When the Trend Line Stops
Planning Is Vital Even When Old Maps Fail
By Bill Wade
Obama strategist Rahm Emmanuel famously advised that to waste a good crisis is to waste opportunity.
Finally ... something that we and the new administration agree upon.
Nothing clarifies the mind like crisis. However, nothing potentially paralyses an organization like those same crises. Strangely, there is evidence that suddenly shifting, volatile and unforeseen market twists favor strategy over pure response.
We are not talking here about the "airport business book BS" most people call strategy today—sustainability statements, audacious goals, zero-base five-year budget plans. We mean a real strategy ... and more importantly, a real plan process.
There is ample evidence that the confluence of new EPA regulations, financial uncertainty for OEMs and a terrible economy have caused a ‘structural break’ with the past in both automotive and heavy duty market patterns and experience.
"Structural break" is a phrase from econometrics. It denotes that moment in time-series data when trends and the patterns, not just values, of associations among variables change "irrationally" ... or simply end.
In a fascinating examination of this phenomenon, The Black Swan author Nassim Nicholas Taleb cites the case of the turkey. Well fed and watered every day, happily strutting about and making little turkeys, until the last Thursday in November. The trend can’t be analyzed in any mathematical way to see his new reality.
However, a structural break is the very best time to create active strategy and new directions. At this moment of inflection, old foundations of competitive position weaken and new growth opportunities appear. Strategy is essential to take full advantage.
This is a perfect scenario for scale to recede in importance. The swift and agile can leap ahead of seemingly entrenched players ... obviously a point that should be ignored by neither.
By strategy, we refer to a cohesive response to market challenge. A real strategy revolves around neither a deck of PowerPoint slides nor a budget. We are referring to a creative approach based on a qualified, data supported viewpoint about specific challenges.
The most important element of a strategy is a coherent diagnosis of the forces at work and their many interactions ... not simply the plan itself. Few coaches call a play without analyzing the defense.

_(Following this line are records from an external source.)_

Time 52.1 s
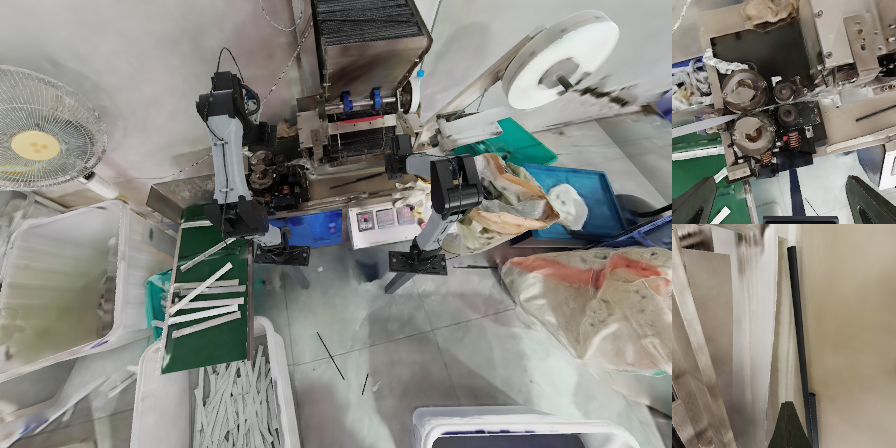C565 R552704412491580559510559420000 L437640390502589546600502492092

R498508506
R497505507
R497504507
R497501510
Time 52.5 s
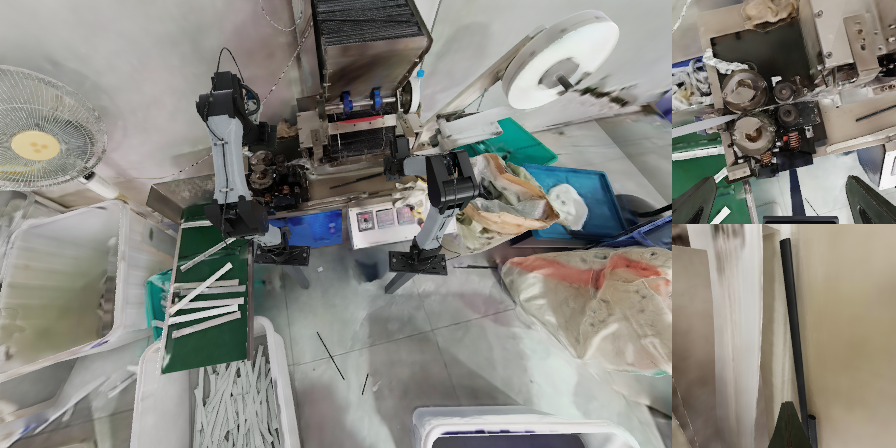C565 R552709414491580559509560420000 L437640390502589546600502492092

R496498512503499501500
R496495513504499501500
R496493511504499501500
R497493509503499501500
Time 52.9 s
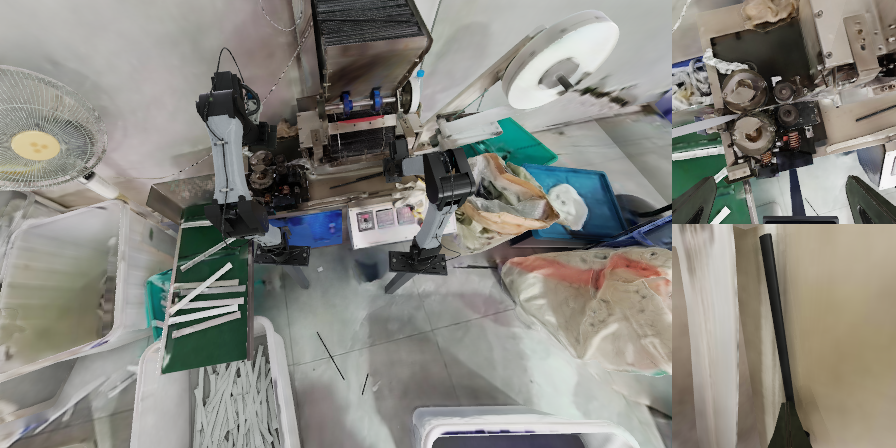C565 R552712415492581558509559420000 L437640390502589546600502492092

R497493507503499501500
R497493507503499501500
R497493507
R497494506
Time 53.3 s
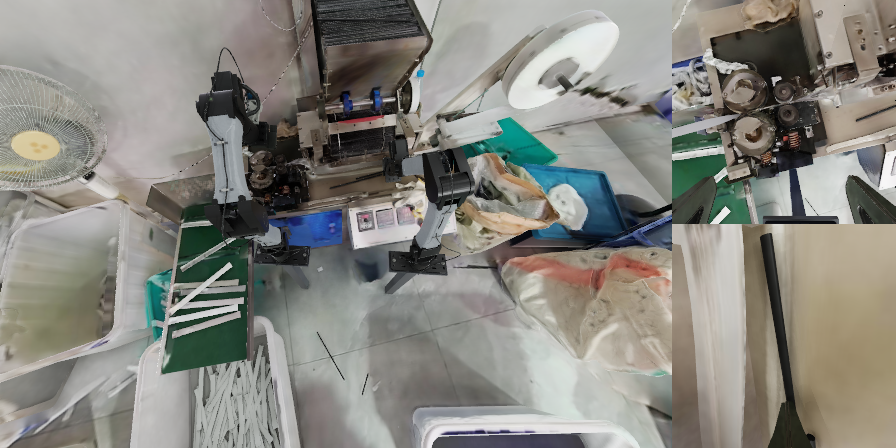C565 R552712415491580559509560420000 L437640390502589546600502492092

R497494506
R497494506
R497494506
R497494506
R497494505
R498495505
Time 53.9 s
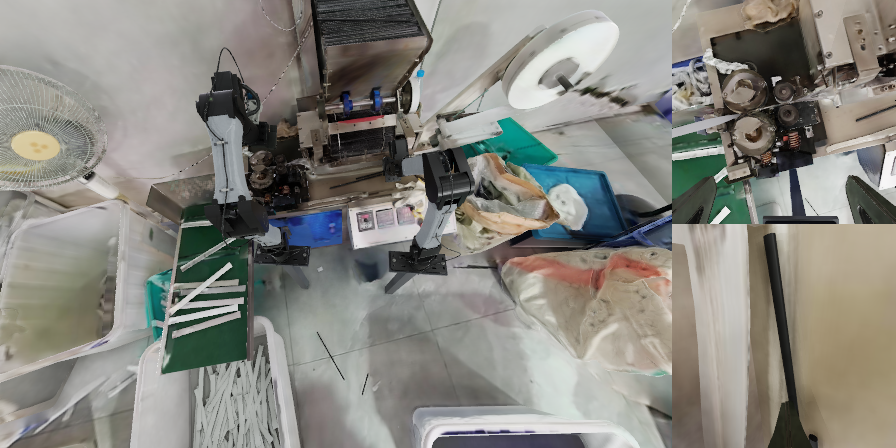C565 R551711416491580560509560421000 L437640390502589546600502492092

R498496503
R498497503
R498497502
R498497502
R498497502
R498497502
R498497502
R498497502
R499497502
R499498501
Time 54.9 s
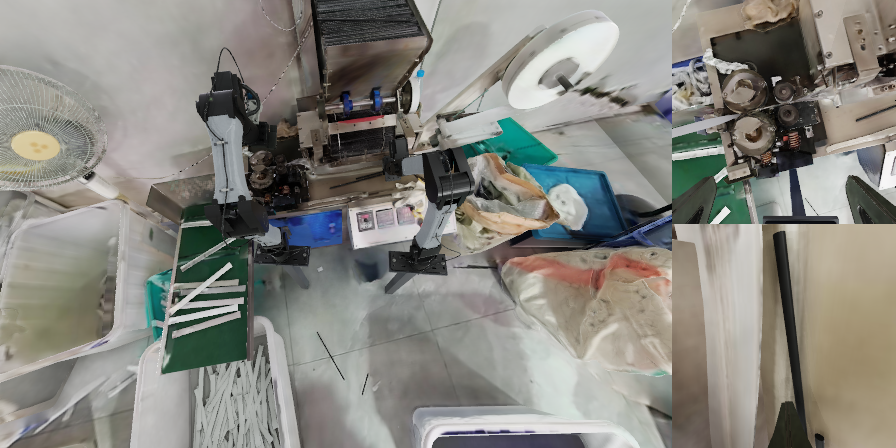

Recessions are efficient as a device of nature to prune and weed. Since we are diving into a period of spine-snapping change, we had better start the process of reformation before it simply happens to us.
The initial trick is to understand how a business has survived, competed and profited in the past. If the business is too complex to comprehend, break it into comprehensible parts. Often the complexity is self inflicted anyway.
Once you gain this critical understanding, you can start the work of reshaping. There is no magic formula. Reforming a business always takes insight, imagination and a certain bold resolve.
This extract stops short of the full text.